219 - Caffeine and/or Ibuprofen Effects on Biomarkers of Alveolarization and Microvascular Maturation in Neonatal Rat Lungs in the Saccular Stage of Development.

Publication Number: 219.4507

Raj Krishna Yadav, SUNY Downstate Health Sciences University, BROOKLYN, NY, United States; Charles L. Cai, SUNY Downstate, Brooklyn, NY, United States; Jacob V V. Aranda, State University of New York Downstate Medical Center College of Medicine, BROOKLYN, NY, United States; Kay Beharry, SUNY Downstate Health Sciences University, Brooklyn, NY, United States; Paris Acquaro, State University of New York Downstate Medical Center College of Medicine, Brooklyn, NY, United States; Matthew Marcelino, Children's Hospital Los Angeles, Los Angeles, CA, United States

Background: At birth, the newborn rat’s lungs are structurally immature and similar to preterm infants in the saccular stage of development who are at risk for oxidative injury. Caffeine citrate (Caff) and Ibuprofen lysine (Ibu) are used for apnea and closure of a symptomatic PDA, respectively. Both have anti-inflammatory and antioxidant properties. Alveolarization and microvascular maturation are major processes regulated by matrix metalloproteinases (MMPs) and vascular endothelial growth factor (VEGF) but affected by oxidative injury.

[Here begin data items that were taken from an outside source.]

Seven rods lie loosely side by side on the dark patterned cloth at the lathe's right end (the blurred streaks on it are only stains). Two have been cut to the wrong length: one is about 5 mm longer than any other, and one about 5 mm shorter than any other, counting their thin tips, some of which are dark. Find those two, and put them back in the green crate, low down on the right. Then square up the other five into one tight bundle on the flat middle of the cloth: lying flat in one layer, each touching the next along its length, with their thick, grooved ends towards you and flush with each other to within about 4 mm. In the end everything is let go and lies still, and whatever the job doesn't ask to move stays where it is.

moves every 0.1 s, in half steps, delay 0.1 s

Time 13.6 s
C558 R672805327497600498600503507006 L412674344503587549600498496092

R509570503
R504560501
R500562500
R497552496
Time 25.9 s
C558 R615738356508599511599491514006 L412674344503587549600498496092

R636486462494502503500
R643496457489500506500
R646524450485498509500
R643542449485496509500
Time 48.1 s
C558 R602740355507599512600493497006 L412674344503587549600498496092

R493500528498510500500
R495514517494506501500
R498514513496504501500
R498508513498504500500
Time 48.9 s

Objective: To test the hypothesis that early postnatal treatment with Caff and/or Ibu protects the immature lungs in the saccular stage against oxidative injury and preserves biomarkers of alveolarization and microvascular maturation.

Design/Methods: Neonatal rats (n=18/group) were exposed to intermittent hypoxia (IH), hyperoxia (Hx) only (50% O2), or room air (RA), from the first day of life (P0) to P14, during which they received: 1) Caff (20 mg/kg loading IP) on P0; and 5 mg/kg/day on P1-P14; 2) Ibu (10 mg/kg loading IP) on P0; and 5 mg/kg/day on P1 and P2; 3) Caff+Ibu; or 4) placebo saline (Sal) on P0-P14. Lungs were examined at P14 and P21 for histopathology: hypertension, apoptosis; biomarkers of alveolarization and angiogenesis. Data are mean±SEM.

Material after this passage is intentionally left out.